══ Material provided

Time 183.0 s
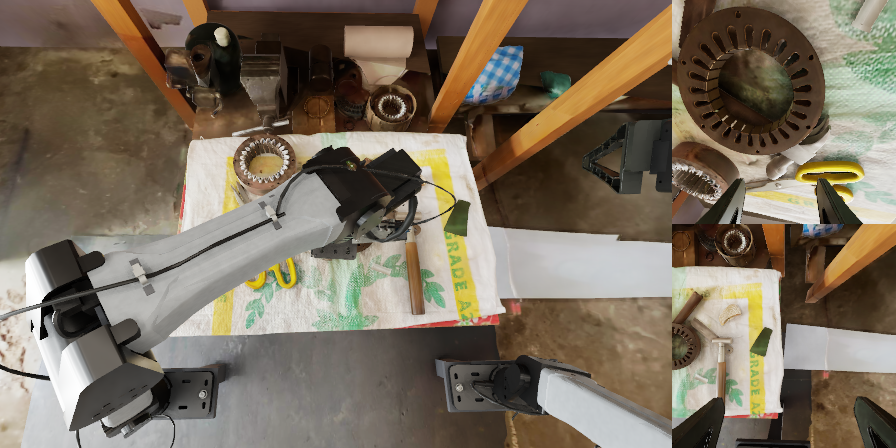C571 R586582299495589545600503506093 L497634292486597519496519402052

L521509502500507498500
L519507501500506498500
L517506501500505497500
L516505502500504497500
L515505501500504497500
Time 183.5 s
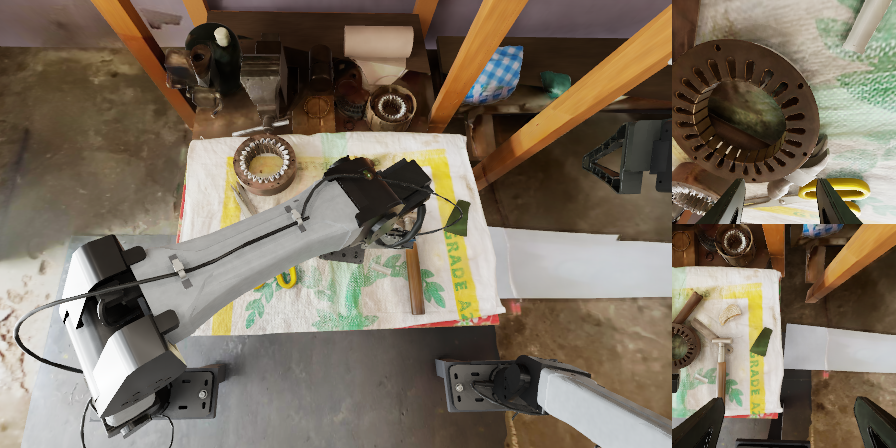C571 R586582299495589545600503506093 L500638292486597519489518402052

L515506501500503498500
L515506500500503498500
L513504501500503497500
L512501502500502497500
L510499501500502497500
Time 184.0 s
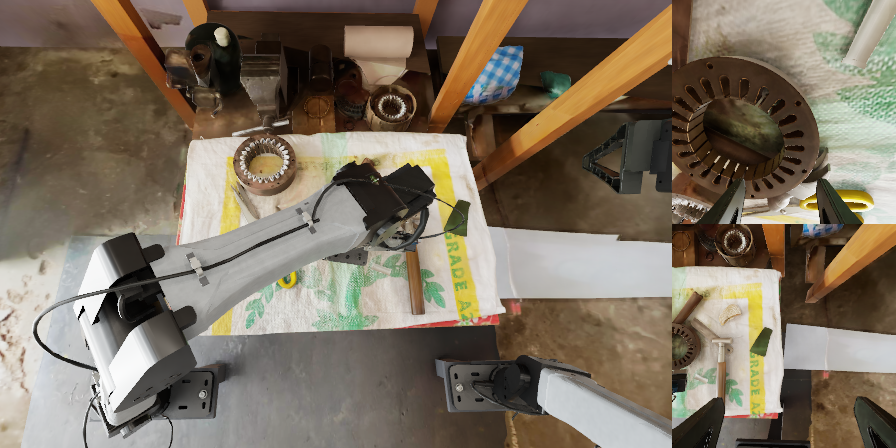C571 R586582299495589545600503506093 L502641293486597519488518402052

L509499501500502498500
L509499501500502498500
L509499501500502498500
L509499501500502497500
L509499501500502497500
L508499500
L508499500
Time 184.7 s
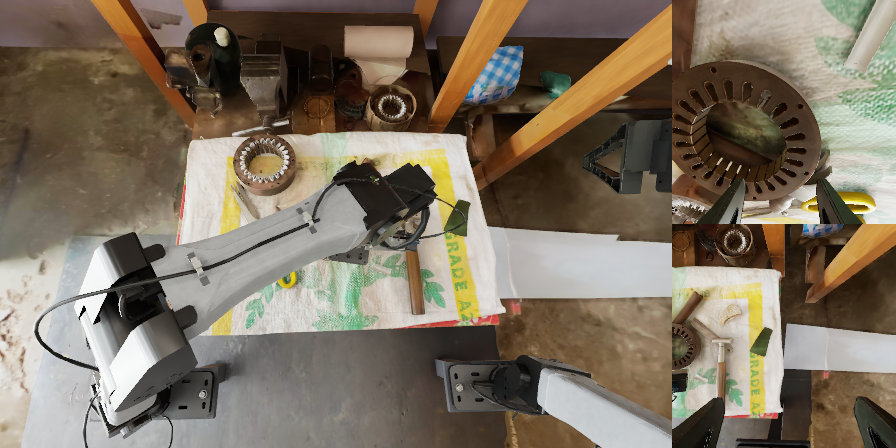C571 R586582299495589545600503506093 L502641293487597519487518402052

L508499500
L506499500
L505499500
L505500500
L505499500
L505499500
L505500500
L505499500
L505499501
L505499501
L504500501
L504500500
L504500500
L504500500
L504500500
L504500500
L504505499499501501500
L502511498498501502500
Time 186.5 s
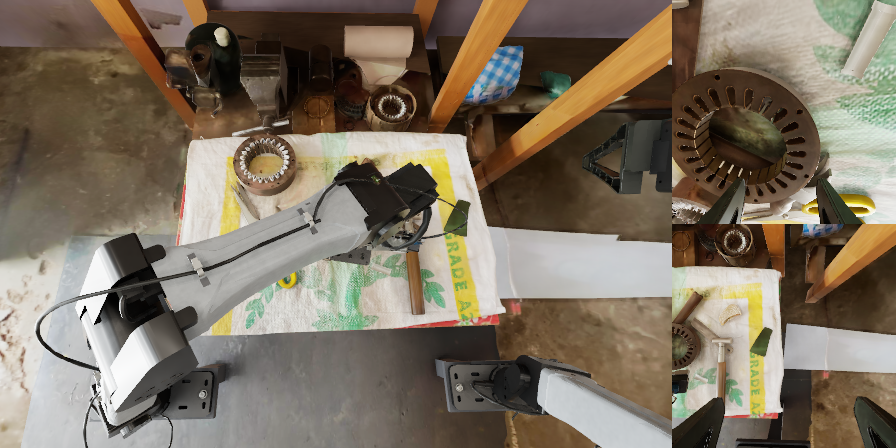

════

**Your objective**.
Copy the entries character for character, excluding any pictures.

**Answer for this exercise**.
Time 183.0 s
C571 R586582299495589545600503506093 L497634292486597519496519402052

L521509502500507498500
L519507501500506498500
L517506501500505497500
L516505502500504497500
L515505501500504497500
Time 183.5 s
C571 R586582299495589545600503506093 L500638292486597519489518402052

L515506501500503498500
L515506500500503498500
L513504501500503497500
L512501502500502497500
L510499501500502497500
Time 184.0 s
C571 R586582299495589545600503506093 L502641293486597519488518402052

L509499501500502498500
L509499501500502498500
L509499501500502498500
L509499501500502497500
L509499501500502497500
L508499500
L508499500
Time 184.7 s
C571 R586582299495589545600503506093 L502641293487597519487518402052

L508499500
L506499500
L505499500
L505500500
L505499500
L505499500
L505500500
L505499500
L505499501
L505499501
L504500501
L504500500
L504500500
L504500500
L504500500
L504500500
L504505499499501501500
L502511498498501502500
Time 186.5 s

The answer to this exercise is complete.